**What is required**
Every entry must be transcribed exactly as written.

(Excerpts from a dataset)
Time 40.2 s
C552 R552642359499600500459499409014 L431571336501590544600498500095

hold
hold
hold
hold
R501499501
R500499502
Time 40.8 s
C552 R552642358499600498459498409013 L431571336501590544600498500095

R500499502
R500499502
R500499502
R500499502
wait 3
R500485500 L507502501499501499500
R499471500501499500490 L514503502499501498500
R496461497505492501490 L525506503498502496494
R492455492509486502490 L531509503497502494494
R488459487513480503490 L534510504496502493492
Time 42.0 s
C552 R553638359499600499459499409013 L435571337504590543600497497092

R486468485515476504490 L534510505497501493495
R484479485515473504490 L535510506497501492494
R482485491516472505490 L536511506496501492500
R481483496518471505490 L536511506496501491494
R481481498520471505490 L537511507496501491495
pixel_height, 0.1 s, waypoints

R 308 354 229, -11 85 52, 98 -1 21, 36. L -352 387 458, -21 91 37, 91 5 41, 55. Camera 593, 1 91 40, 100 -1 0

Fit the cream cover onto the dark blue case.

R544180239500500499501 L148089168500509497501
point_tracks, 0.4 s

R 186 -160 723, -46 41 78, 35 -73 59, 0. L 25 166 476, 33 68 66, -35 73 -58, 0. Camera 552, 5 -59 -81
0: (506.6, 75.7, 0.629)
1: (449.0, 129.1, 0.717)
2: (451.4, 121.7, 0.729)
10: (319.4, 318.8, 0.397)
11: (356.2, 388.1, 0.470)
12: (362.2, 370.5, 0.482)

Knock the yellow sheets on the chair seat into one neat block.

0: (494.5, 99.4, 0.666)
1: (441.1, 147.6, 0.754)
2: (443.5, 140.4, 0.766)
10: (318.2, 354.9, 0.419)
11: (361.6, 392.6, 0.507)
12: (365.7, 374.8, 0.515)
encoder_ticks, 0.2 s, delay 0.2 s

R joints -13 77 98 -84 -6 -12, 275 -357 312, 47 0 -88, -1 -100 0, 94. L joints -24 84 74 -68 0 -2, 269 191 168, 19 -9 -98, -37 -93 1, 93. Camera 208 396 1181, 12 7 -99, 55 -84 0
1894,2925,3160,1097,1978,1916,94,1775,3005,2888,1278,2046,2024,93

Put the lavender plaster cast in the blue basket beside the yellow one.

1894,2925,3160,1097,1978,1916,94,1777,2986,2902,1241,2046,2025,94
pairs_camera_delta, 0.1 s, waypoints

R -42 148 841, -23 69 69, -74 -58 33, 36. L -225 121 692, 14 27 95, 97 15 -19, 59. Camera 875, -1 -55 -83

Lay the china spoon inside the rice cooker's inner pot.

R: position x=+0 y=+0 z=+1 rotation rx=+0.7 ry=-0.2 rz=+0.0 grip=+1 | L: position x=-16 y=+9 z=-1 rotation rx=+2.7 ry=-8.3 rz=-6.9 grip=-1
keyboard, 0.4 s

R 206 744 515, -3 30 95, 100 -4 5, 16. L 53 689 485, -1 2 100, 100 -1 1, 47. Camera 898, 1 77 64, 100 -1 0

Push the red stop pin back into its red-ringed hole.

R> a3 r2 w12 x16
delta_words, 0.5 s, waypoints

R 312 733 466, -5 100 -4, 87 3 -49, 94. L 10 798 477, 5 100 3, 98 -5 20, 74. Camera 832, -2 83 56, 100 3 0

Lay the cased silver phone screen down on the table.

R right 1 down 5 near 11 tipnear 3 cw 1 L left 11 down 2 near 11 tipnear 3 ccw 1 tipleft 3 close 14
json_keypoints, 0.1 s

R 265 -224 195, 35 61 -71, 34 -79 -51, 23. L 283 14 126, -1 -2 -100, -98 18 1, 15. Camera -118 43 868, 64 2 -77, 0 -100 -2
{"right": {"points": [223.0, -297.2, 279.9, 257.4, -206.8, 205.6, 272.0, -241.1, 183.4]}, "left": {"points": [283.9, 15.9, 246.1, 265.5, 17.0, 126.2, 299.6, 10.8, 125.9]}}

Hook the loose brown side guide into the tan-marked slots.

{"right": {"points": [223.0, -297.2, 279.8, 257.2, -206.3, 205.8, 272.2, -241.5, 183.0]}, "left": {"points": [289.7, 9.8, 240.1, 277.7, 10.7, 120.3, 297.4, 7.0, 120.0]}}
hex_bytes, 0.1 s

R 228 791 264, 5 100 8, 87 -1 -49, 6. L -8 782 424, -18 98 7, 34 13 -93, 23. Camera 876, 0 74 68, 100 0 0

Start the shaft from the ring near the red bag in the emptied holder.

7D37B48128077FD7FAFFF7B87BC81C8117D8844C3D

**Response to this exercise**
Time 40.2 s
C552 R552642359499600500459499409014 L431571336501590544600498500095

hold
hold
hold
hold
R501499501
R500499502
Time 40.8 s
C552 R552642358499600498459498409013 L431571336501590544600498500095

R500499502
R500499502
R500499502
R500499502
wait 3
R500485500 L507502501499501499500
R499471500501499500490 L514503502499501498500
R496461497505492501490 L525506503498502496494
R492455492509486502490 L531509503497502494494
R488459487513480503490 L534510504496502493492
Time 42.0 s
C552 R553638359499600499459499409013 L435571337504590543600497497092

R486468485515476504490 L534510505497501493495
R484479485515473504490 L535510506497501492494
R482485491516472505490 L536511506496501492500
R481483496518471505490 L536511506496501491494
R481481498520471505490 L537511507496501491495
pixel_height, 0.1 s, waypoints

R 308 354 229, -11 85 52, 98 -1 21, 36. L -352 387 458, -21 91 37, 91 5 41, 55. Camera 593, 1 91 40, 100 -1 0

Fit the cream cover onto the dark blue case.

R544180239500500499501 L148089168500509497501
point_tracks, 0.4 s

R 186 -160 723, -46 41 78, 35 -73 59, 0. L 25 166 476, 33 68 66, -35 73 -58, 0. Camera 552, 5 -59 -81
0: (506.6, 75.7, 0.629)
1: (449.0, 129.1, 0.717)
2: (451.4, 121.7, 0.729)
10: (319.4, 318.8, 0.397)
11: (356.2, 388.1, 0.470)
12: (362.2, 370.5, 0.482)

Knock the yellow sheets on the chair seat into one neat block.

0: (494.5, 99.4, 0.666)
1: (441.1, 147.6, 0.754)
2: (443.5, 140.4, 0.766)
10: (318.2, 354.9, 0.419)
11: (361.6, 392.6, 0.507)
12: (365.7, 374.8, 0.515)
encoder_ticks, 0.2 s, delay 0.2 s

R joints -13 77 98 -84 -6 -12, 275 -357 312, 47 0 -88, -1 -100 0, 94. L joints -24 84 74 -68 0 -2, 269 191 168, 19 -9 -98, -37 -93 1, 93. Camera 208 396 1181, 12 7 -99, 55 -84 0
1894,2925,3160,1097,1978,1916,94,1775,3005,2888,1278,2046,2024,93

Put the lavender plaster cast in the blue basket beside the yellow one.

1894,2925,3160,1097,1978,1916,94,1777,2986,2902,1241,2046,2025,94
pairs_camera_delta, 0.1 s, waypoints

R -42 148 841, -23 69 69, -74 -58 33, 36. L -225 121 692, 14 27 95, 97 15 -19, 59. Camera 875, -1 -55 -83

Lay the china spoon inside the rice cooker's inner pot.

R: position x=+0 y=+0 z=+1 rotation rx=+0.7 ry=-0.2 rz=+0.0 grip=+1 | L: position x=-16 y=+9 z=-1 rotation rx=+2.7 ry=-8.3 rz=-6.9 grip=-1
keyboard, 0.4 s

R 206 744 515, -3 30 95, 100 -4 5, 16. L 53 689 485, -1 2 100, 100 -1 1, 47. Camera 898, 1 77 64, 100 -1 0

Push the red stop pin back into its red-ringed hole.

R> a3 r2 w12 x16
delta_words, 0.5 s, waypoints

R 312 733 466, -5 100 -4, 87 3 -49, 94. L 10 798 477, 5 100 3, 98 -5 20, 74. Camera 832, -2 83 56, 100 3 0

Lay the cased silver phone screen down on the table.

R right 1 down 5 near 11 tipnear 3 cw 1 L left 11 down 2 near 11 tipnear 3 ccw 1 tipleft 3 close 14
json_keypoints, 0.1 s

R 265 -224 195, 35 61 -71, 34 -79 -51, 23. L 283 14 126, -1 -2 -100, -98 18 1, 15. Camera -118 43 868, 64 2 -77, 0 -100 -2
{"right": {"points": [223.0, -297.2, 279.9, 257.4, -206.8, 205.6, 272.0, -241.1, 183.4]}, "left": {"points": [283.9, 15.9, 246.1, 265.5, 17.0, 126.2, 299.6, 10.8, 125.9]}}

Hook the loose brown side guide into the tan-marked slots.

{"right": {"points": [223.0, -297.2, 279.8, 257.2, -206.3, 205.8, 272.2, -241.5, 183.0]}, "left": {"points": [289.7, 9.8, 240.1, 277.7, 10.7, 120.3, 297.4, 7.0, 120.0]}}
hex_bytes, 0.1 s

R 228 791 264, 5 100 8, 87 -1 -49, 6. L -8 782 424, -18 98 7, 34 13 -93, 23. Camera 876, 0 74 68, 100 0 0

Start the shaft from the ring near the red bag in the emptied holder.

7D37B48128077FD7FAFFF7B87BC81C8117D8844C3D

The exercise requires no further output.